Ни выбирать, ни что-то рассчитывать времени уже не было; девушка швырнула свитер в лицо набегающему бомжу, ослепив на мгновение, крутнулась на месте и впечатала пятку ему в пах. Диоген завалился на бок, снопом; Федюня, с бессмысленной слюнявой улыбкой, раззявил руки, словно играл с нею в пятнашки.
Аля поднырнула ему под руку и кинулась бежать без оглядки.
– Федя, догони! Она украла еду! Убей! – услышала Аля визгливый вопль Диогена, полуобернулась на бегу: Федюня, со странным для его комплекции проворством, перемахнул рядком уложенные камни и ринулся вниз по тропе, за ней.
На лице его была решимость: такого могла остановить только пуля, да что пуля – заряд картечи, способный разметать эту гору безмозглого мяса. Аля неслась, не думая ни о чем, перескакивая попадавшиеся россыпи камней. Федюня настигал: громадными ботинками он с хрустом дробил попавшиеся под ноги завалы; лицо его походило на маску, застывшую в нечеловеческой ненависти.
Узенький песчаный пляж был уже рядом; там он ее не догонит, она на ногу легче! И тут правая лодыжка зашлась острой болью: Аля подвернула ногу, с маху упала, царапая об острые камни колени. Федюня тоже не успел остановиться: рухнул было на нее всей тушей. Каким-то чудом Але удалось увернуться, она вскочила на ноги, сделала шаг, Другой – больно; поняла – не убежать, оглянулась: мастодонт тоже был на ногах, готовый достать ее одним рывком.
Море плеснуло прибойной волной, окатив девушку с головы до пят. Ни о чем не рассуждая, Аля побежала за волной, чуть припадая на больную ногу, и, как только вода дошла до бедер, стала сковывать движения, бросилась рыбкой.
Вынырнула, мельком оглянулась: Федюня носился по прибрежной кромке, показывал на нее пальцем и ревел-выкрикивал что-то бессвязное: он не умел плавать! Аля приободрилась, легла на воду и быстро поплыла от берега к далекой, недостижимой линии горизонта.
Сколько она проплыла, девушка не могла вспомнить. Помнила только, что боялась приближаться к берегу ближе чем на пятьдесят метров; так и плыла вдоль, обогнула расставленные рыбачьи сети, потом – какие-то железные сваи, проржавевшие, вбитые непонятно когда и непонятно для чего… Солнце уже клонилось к закату, когда Для рискнула выбраться на берег.
Берег здесь был совсем другой: повсюду на песке попадались пустые пластиковые бутылки, объедки, остатки фруктов. Судя по всему, неподалеку был пансионат. Но сейчас пляж абсолютно пустынен. Где-то милях в пяти, за очередным поворотом берега, она заметила и полосатые «грибочки», казавшиеся отсюда клочками материи.

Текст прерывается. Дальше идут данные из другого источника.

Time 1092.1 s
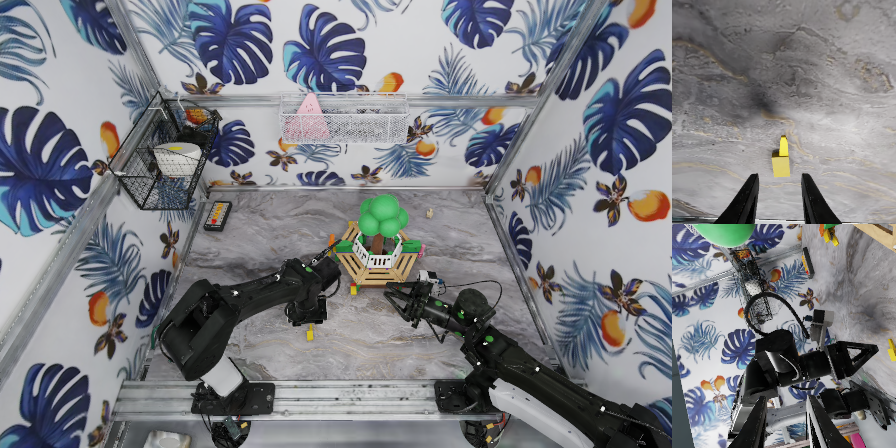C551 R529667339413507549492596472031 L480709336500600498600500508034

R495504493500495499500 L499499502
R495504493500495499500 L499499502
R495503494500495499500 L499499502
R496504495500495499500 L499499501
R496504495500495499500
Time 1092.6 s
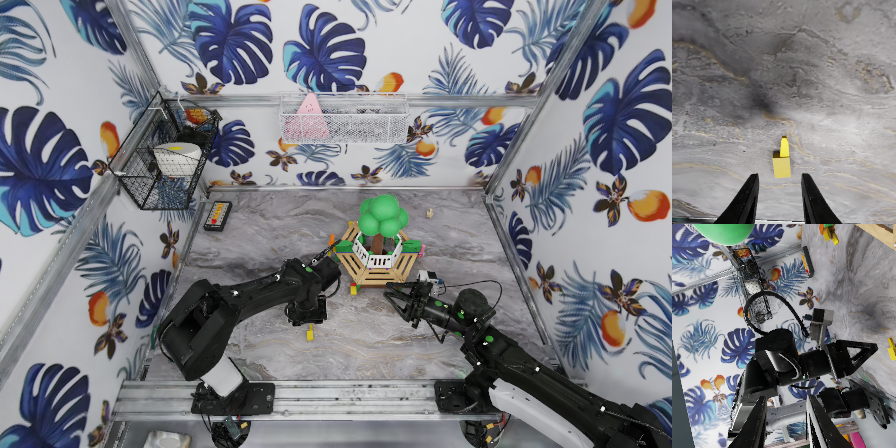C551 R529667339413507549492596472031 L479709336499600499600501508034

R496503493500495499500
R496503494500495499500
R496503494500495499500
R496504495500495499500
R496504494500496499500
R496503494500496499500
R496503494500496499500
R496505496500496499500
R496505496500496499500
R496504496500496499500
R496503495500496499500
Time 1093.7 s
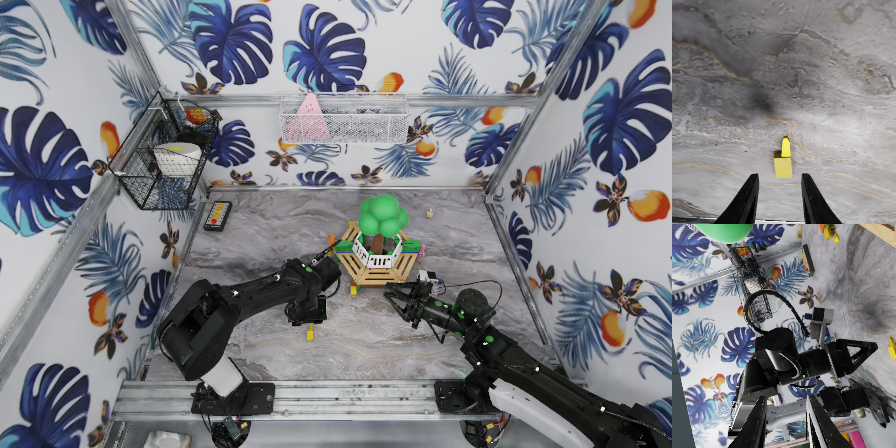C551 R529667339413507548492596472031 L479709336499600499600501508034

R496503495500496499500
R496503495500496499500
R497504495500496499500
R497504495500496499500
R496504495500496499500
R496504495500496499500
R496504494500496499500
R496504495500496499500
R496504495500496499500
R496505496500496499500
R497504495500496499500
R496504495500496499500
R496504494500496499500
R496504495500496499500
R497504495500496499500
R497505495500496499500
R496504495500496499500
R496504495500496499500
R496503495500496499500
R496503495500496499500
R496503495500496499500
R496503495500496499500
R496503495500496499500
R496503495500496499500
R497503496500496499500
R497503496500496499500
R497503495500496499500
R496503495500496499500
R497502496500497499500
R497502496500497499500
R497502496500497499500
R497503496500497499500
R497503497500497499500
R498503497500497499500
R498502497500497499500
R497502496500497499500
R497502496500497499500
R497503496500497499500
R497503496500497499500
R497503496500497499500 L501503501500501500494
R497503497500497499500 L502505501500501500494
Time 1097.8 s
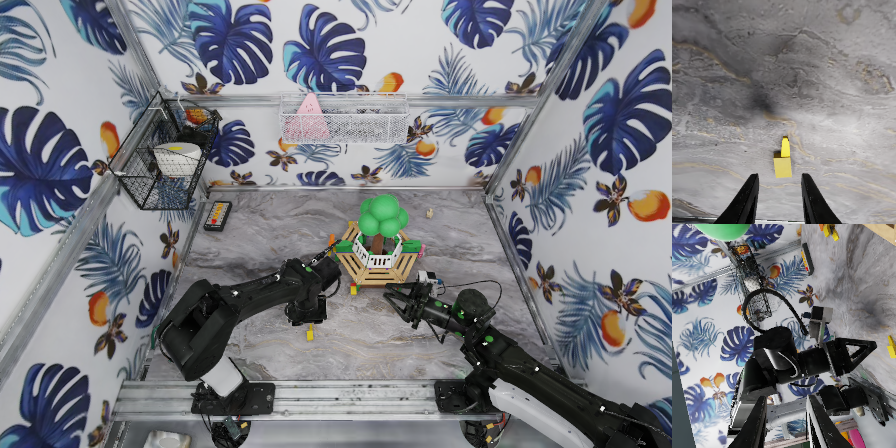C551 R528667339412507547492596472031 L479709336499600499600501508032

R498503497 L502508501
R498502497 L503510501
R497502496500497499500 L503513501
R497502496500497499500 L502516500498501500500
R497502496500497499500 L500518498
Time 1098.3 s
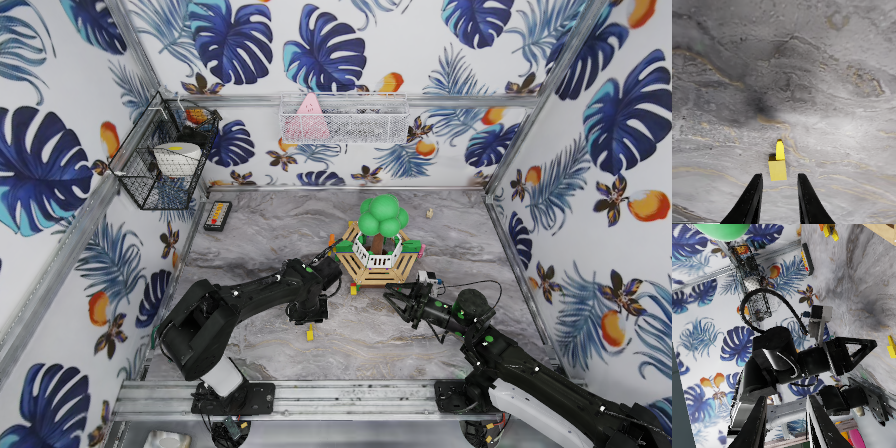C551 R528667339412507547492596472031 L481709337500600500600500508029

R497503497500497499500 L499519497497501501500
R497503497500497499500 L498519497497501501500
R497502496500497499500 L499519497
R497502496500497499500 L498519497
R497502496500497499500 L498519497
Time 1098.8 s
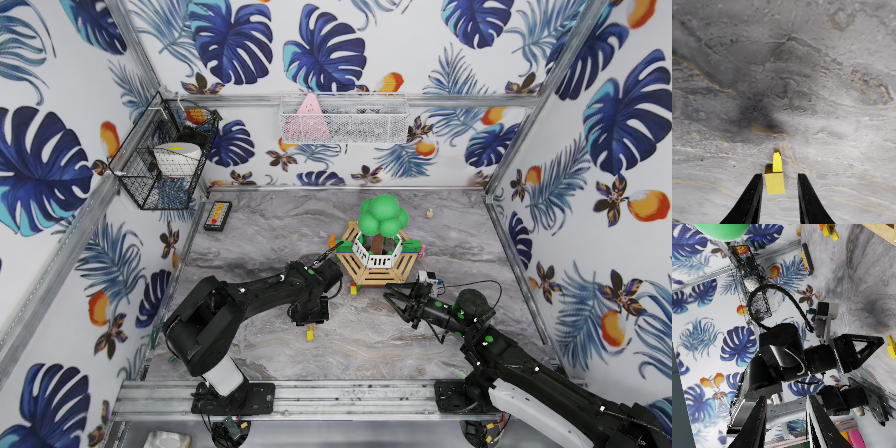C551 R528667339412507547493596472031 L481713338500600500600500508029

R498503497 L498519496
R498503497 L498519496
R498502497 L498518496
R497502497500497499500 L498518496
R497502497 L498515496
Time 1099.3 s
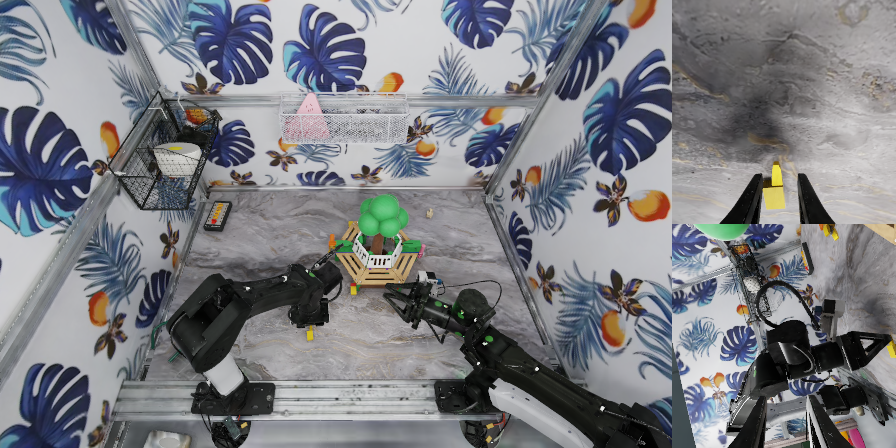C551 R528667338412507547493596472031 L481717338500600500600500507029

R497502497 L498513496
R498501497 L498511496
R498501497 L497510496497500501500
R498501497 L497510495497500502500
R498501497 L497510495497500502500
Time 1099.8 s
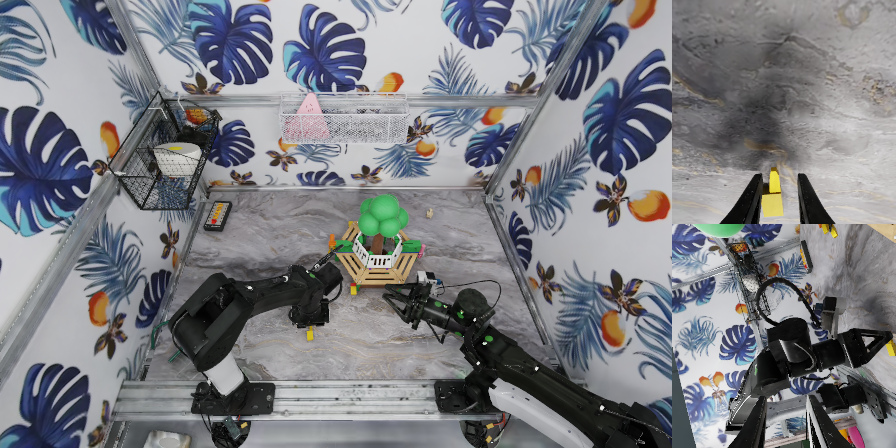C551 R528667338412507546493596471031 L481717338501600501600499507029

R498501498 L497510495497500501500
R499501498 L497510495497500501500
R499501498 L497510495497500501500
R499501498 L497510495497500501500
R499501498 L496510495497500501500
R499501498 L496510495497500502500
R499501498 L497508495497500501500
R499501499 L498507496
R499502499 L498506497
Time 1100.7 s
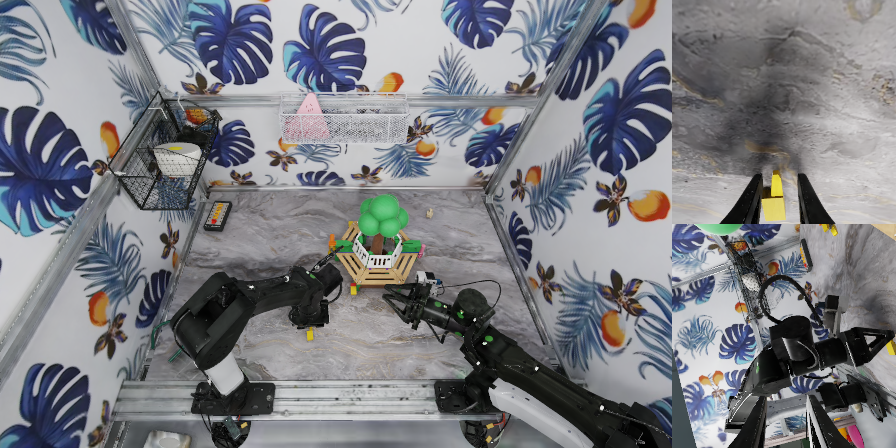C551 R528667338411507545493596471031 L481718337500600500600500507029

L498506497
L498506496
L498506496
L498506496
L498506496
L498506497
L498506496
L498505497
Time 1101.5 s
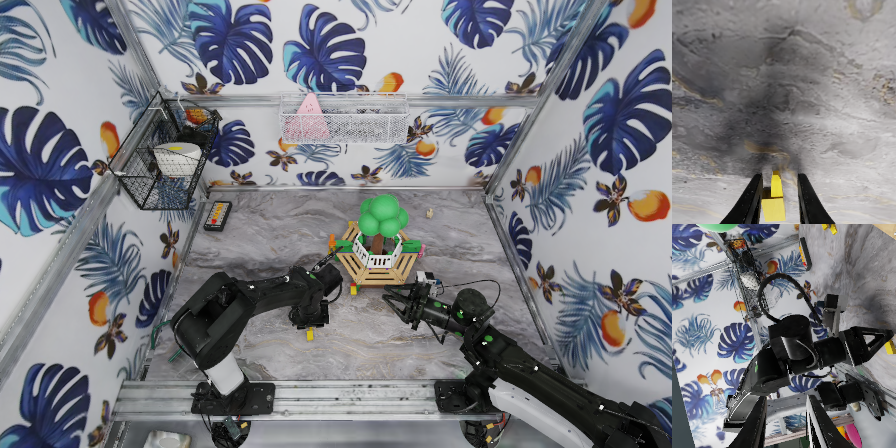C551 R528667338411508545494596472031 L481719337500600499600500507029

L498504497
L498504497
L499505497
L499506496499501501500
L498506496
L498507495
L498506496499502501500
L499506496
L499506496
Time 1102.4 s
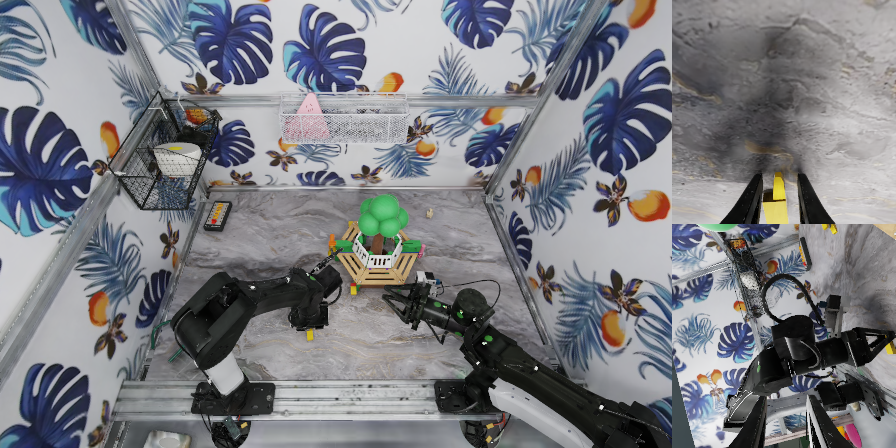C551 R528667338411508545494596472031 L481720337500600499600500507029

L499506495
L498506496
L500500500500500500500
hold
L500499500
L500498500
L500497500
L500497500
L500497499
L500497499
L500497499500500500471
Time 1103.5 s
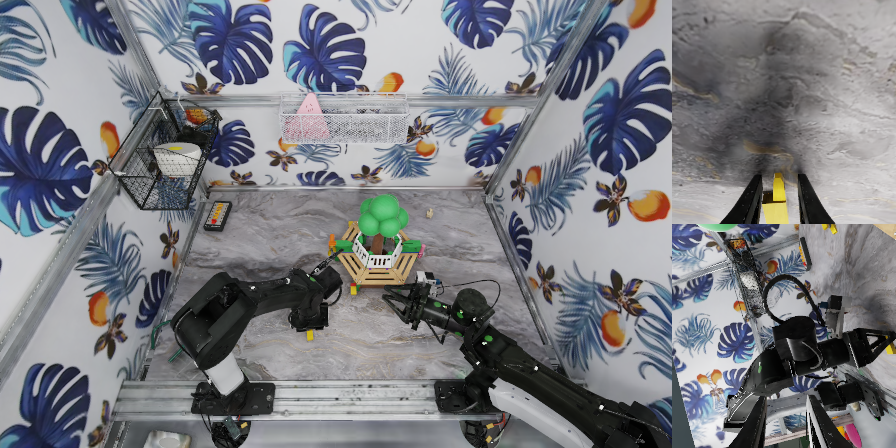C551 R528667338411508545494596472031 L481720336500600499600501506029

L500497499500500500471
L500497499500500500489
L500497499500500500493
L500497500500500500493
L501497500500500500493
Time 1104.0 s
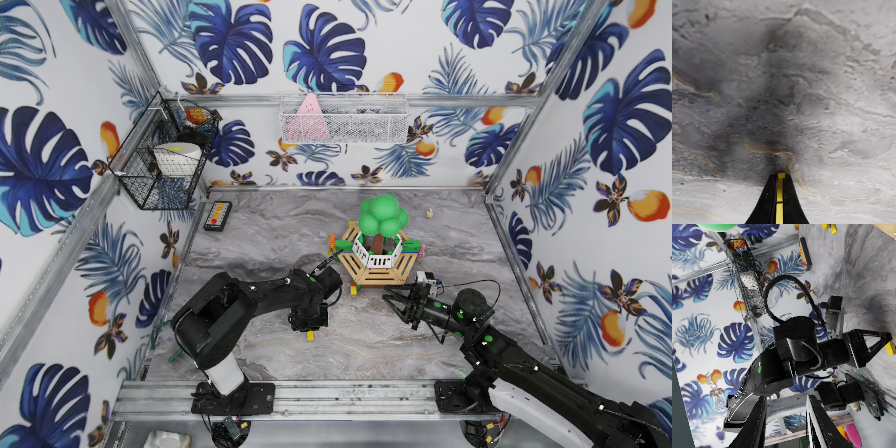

На крохотный пляжик Аля выползла на четвереньках. Сначала минут двадцать просто лежала ничком на прогретом за день песке: море теплое летом только для отдыхающих. Для терпящих бедствие пловцов оно становится ледяным уже через час-полтора, сводит судорогой мышцы, тянет камнем ко дну. Девушка лежала недвижно; какие-то бессмысленные, бредовые видения пробегали в мозгу, заставляя Алю время от времени вскакивать и дико озираться по сторонам: то ей казалось, что она еще в море и сейчас пойдет ко дну, то слышались тяжкие, хрусткие шаги убогого лягушачьего палача Федюни, то чудился скрежет гальки под тяжестью преследующих ее «лендроверов»…
Кое-как очнувшись от забытья" Аля почувствовала боль в желудке. Да и в горле словно царапало наждаком. Будто обезумевший звереныш, девушка поползла по берегу, напряженно и быстро осматривая все вокруг: вот! Брошенный, наполовину съеденный арбуз! Кто-то лениво выковыривал ножом остатки мякоти, да так и бросил. Девушка схватила зеленую корку, выпила остатки жижи и начала грызть, поедая все целиком. Привкус показался ей странным, но жажда вмиг сделалась совершенно нестерпимой, и девушка продолжала вгрызаться в корку. И тут – почувствовала, что опьянела. Да не просто опьянела – она была пьяна в стельку!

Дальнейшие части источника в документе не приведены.